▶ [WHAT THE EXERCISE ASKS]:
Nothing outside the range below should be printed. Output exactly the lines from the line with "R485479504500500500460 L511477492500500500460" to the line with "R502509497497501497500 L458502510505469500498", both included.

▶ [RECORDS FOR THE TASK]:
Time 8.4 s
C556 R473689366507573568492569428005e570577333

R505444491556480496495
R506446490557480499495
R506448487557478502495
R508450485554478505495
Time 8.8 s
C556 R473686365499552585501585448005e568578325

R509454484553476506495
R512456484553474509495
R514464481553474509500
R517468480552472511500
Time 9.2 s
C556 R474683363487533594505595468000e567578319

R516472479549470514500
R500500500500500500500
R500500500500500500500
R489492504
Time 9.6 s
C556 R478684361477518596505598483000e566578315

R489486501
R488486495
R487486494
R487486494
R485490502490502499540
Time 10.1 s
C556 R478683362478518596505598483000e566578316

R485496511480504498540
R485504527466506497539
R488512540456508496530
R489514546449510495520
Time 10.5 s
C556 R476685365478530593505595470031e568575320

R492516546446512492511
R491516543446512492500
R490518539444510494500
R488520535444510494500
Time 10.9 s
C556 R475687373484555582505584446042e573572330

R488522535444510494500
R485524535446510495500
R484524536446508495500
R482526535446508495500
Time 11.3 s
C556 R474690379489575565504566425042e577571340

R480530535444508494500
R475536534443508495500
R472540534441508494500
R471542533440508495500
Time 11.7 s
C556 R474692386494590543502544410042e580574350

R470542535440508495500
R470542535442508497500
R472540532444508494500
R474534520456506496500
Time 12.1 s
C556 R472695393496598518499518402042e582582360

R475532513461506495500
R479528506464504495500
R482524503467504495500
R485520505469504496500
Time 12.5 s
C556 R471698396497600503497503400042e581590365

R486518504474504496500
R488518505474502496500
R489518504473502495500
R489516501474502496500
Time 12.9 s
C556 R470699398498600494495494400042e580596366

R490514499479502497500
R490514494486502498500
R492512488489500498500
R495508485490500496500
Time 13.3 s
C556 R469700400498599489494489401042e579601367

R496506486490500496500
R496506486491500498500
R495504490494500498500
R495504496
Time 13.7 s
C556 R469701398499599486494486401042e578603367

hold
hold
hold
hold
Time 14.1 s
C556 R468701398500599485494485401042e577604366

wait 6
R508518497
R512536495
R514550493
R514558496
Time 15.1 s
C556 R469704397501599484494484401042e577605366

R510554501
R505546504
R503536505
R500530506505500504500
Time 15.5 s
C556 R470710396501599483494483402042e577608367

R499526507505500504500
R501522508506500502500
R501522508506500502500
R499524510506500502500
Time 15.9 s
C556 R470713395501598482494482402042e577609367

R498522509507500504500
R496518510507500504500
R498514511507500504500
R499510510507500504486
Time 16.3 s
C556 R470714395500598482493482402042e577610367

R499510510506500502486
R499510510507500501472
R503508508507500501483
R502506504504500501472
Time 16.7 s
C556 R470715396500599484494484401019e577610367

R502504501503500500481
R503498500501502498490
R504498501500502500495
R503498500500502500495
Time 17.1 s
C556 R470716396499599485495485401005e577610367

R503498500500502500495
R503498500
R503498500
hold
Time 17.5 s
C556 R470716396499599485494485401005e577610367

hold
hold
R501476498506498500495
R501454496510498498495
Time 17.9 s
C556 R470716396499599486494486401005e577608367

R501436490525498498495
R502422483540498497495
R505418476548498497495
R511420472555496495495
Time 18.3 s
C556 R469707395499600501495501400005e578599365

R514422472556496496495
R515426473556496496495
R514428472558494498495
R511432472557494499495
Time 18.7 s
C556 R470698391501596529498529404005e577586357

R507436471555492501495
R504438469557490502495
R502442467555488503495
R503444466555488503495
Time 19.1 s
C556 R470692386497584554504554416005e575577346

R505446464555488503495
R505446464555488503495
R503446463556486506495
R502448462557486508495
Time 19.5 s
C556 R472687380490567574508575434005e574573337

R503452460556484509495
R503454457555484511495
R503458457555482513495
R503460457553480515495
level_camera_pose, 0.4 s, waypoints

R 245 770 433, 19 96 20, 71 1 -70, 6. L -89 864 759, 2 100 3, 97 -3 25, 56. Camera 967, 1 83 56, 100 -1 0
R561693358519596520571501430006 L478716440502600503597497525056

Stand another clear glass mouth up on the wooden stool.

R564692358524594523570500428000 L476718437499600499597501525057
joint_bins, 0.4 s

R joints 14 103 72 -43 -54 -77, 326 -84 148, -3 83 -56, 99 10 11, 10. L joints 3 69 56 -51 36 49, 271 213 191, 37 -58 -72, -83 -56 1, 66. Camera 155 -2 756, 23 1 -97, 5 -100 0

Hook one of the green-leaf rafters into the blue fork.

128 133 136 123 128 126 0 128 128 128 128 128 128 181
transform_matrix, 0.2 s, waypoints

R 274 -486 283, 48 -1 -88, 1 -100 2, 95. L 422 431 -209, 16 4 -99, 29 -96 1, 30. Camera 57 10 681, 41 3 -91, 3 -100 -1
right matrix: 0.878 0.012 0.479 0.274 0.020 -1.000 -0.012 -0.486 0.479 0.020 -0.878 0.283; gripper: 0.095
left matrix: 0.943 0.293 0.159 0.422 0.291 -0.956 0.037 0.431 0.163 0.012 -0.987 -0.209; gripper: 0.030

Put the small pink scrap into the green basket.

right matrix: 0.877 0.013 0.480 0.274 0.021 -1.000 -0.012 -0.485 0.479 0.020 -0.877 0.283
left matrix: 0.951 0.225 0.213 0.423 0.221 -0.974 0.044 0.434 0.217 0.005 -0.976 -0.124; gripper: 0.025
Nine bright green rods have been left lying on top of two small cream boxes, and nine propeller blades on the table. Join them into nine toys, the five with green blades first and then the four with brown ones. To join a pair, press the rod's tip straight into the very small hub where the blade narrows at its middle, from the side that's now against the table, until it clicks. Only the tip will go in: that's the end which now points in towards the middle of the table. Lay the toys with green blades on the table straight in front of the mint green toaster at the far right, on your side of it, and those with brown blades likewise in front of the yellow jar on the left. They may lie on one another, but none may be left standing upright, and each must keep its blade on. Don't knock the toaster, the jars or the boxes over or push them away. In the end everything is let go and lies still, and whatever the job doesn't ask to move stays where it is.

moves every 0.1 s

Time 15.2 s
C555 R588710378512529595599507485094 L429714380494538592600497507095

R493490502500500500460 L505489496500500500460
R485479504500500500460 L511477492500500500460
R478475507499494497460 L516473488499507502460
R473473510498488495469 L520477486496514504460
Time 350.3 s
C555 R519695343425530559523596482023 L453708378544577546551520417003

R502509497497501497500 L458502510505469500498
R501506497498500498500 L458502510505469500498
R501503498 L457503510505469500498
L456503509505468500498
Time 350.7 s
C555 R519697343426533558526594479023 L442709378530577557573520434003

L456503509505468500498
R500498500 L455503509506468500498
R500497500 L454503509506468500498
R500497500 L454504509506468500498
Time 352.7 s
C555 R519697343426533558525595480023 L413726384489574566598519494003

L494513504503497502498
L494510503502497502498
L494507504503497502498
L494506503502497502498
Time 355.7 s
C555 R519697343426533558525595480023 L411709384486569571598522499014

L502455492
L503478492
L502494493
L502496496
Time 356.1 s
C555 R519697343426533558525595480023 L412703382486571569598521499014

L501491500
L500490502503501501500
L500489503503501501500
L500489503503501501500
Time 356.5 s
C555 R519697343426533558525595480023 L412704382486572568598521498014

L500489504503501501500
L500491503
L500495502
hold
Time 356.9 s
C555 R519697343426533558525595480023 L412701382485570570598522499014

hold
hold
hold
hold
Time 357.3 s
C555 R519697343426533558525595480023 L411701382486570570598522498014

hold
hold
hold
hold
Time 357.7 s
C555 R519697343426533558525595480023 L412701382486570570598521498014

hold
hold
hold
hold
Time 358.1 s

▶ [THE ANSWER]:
R485479504500500500460 L511477492500500500460
R478475507499494497460 L516473488499507502460
R473473510498488495469 L520477486496514504460
Time 350.3 s
C555 R519695343425530559523596482023 L453708378544577546551520417003

R502509497497501497500 L458502510505469500498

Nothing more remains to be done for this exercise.